Chain-of-thought (CoT) prompting, in particular, revealed task decomposition, where an agent breaks down complex tasks into several smaller, more manageable operations. Later agentic frameworks would use steps like think, act, observe and repeat—a sequence later formalized in the ReAct framework. CoT was essentially a human-driven version of the agentic loop that would later be AI-driven.
During this period researchers also introduced breakthroughs in autonomous tool calling and tool use, where agents would no longer require prompting to act. OpenAI’s WebGPT demonstrated that an LLM could browse the internet, click links and retrieve information. Even more excitingly, LLMs with retrieval augmented generation (RAG) could merge outputs predicated on their own training data with new information sourced externally. What’s more, augmenting agents with tool use allowed them to not only retrieve external information, but take actions in external environments.
Between 2022 and 2024, this new AI-powered cognitive capability enabled the agentic era in which we are now situated. Developers began to surround LLMs with all sorts of scaffolding, giving them access to APIs, knowledge bases and other software.
In 2023, Meta AI introduced Toolformer, the first LLM that could autonomously choose when and how to call external tools. This was the earliest demonstration that LLMs could generate and use their own action interfaces—a precursor to fully-fledged agent frameworks.
Later that year, OpenAI introduced function calling. For the first time, LLMs could call tools in a structured, predictable programmable format, pass parameters in JSON and interface with external systems through an explicit action space.
The development of large-scale multimodal generative AI models came in 2023-2024 with GPT-4 and GPT-4o. Now agents could “see” interfaces, interpret images, understand spatial layouts, converse in real time and integrate multimodal signals into planning.
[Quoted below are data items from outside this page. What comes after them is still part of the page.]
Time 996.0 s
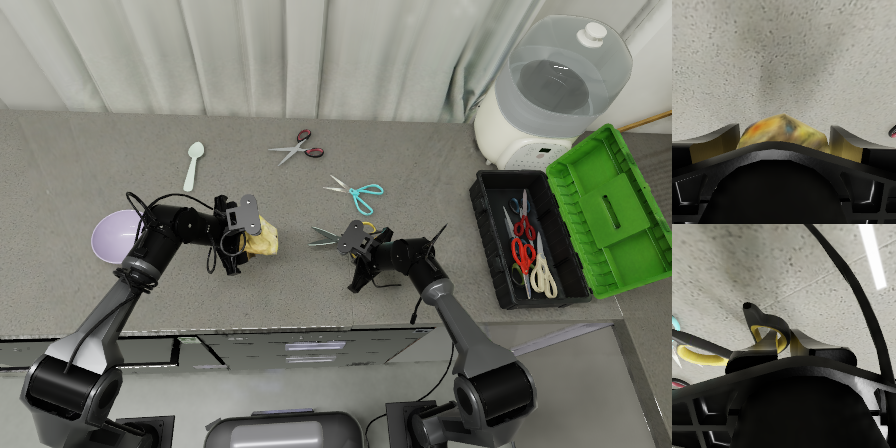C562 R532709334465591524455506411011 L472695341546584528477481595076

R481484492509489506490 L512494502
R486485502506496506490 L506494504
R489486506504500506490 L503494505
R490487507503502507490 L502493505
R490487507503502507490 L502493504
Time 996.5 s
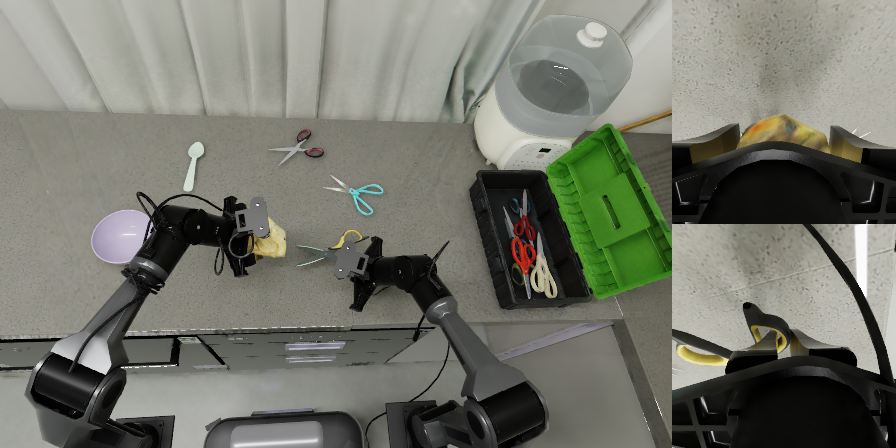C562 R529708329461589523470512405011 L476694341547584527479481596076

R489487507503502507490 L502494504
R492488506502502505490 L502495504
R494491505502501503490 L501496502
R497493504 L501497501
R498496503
Platforms and frameworks made building agents easier, even for users with limited software development skills. AutoGPT, BabyAGI, ReAct, AutoGen and AgentGPT demonstrated that LLMs could autonomously generate goals, strategically plan a course of action and learn from the outcomes of that strategy, all without human intervention. By streamlining a user experience with ready-made templates, LangChain became the first mainstream agent orchestration framework.
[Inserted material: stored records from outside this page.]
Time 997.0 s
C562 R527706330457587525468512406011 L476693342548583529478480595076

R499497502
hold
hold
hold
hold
In late 2024, Anthropic introduced the Model Context Protocol (MCP), an open-source framework intended to standardize the way agents integrate and share data with external tools, systems and data sources. The following year, IBM introduced the Agent Communication Protocol (ACP), which aimed to standardize the way agents communicate with one another. ACP later merged with Google’s Agent2Agent (A2A) protocol under the Linux Foundation. Such AI agent protocols have helped facilitate a thriving ecosystem for AI agent development.
By 2025, “agentic AI’ was the buzzword of the industry, and every player in the space was working on an agentic platform or solution of some form or another. Agents are now being rolled out in seemingly every industry, from supply chains to healthcare. It remains to be seen whether agents will live up to the massive amounts of hype surrounding them. We don’t know if they will revolutionize life as we know it, but they remain one of the most promising technologies on the planet.